Ultra-high-brightness X-ray sources (e.g., LCLS-II-HE) pose significant challenges in beam precision control, real-time data processing, and timely scientific insight extraction amid overwhelming data volumes. Method: We propose the first unified machine learning (ML) closed-loop framework spanning the entire accelerator–undulator–optics–detector chain. It integrates deep learning–based control, online Bayesian optimization, real-time streaming data processing, multimodal sensor fusion, and edge–cloud collaborative inference to enable end-to-end feedback and knowledge distillation. Contribution/Results: Our framework is the first to unify physics-informed, multi-layer dynamic coupling modeling with adaptive optimization within a single ML closed loop. Experiments demonstrate beam pointing stability <5 nrad, substantially improved beam stability, higher effective data utilization at end stations, doubled experimental throughput, and critical scientific signal extraction latency reduced to the millisecond scale.

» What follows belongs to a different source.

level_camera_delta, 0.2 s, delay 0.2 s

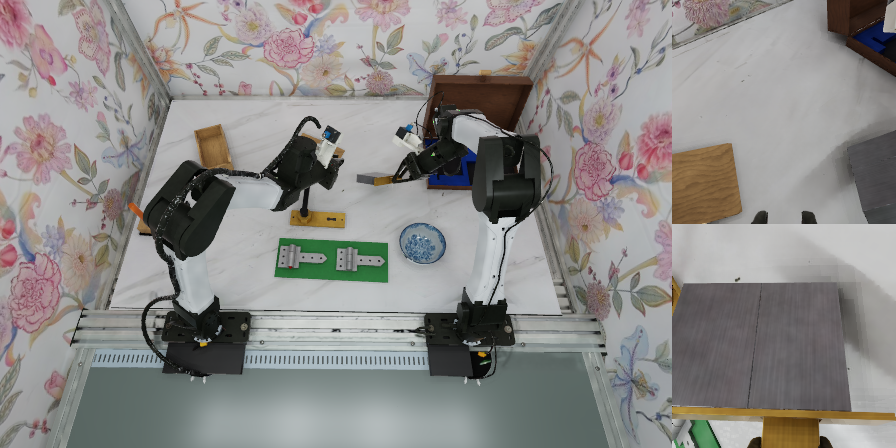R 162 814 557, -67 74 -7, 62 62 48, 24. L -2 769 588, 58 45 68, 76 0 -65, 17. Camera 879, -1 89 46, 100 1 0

With the increasing brightness of Light sources, including the Diffraction-Limited brightness upgrade of APS and the high-repetition-rate upgrade of LCLS, the proposed experiments therein are becoming increasingly complex. For instance, experiments at LCLS-II-HE will require the X-ray beam to be within a fraction of a micron in diameter, with pointing stability of a few nanoradians, at the end of a kilometer-long electron accelerator, a hundred-meter-long undulator section, and tens of meters long X-ray optics. This enhancement of brightness will increase the data production rate to rival the largest data generators in the world. Without real-time active feedback control and an optimized pipeline to transform measurements to scientific information and insights, researchers will drown in a deluge of mostly useless data, and fail to extract the highly sophisticated insights that the recent brightness upgrades promise. In this article, we outline the strategy we are developing at SLAC to implement Machine Learning driven optimization, automation and real-time knowledge extraction from the electron-injector at the start of the electron accelerator, to the multidimensional X-ray optical systems, and till the experimental endstations and the high readout rate, multi-megapixel detectors at LCLS to deliver the design performance to the users. This is illustrated via examples from Accelerator, Optics and End User applications.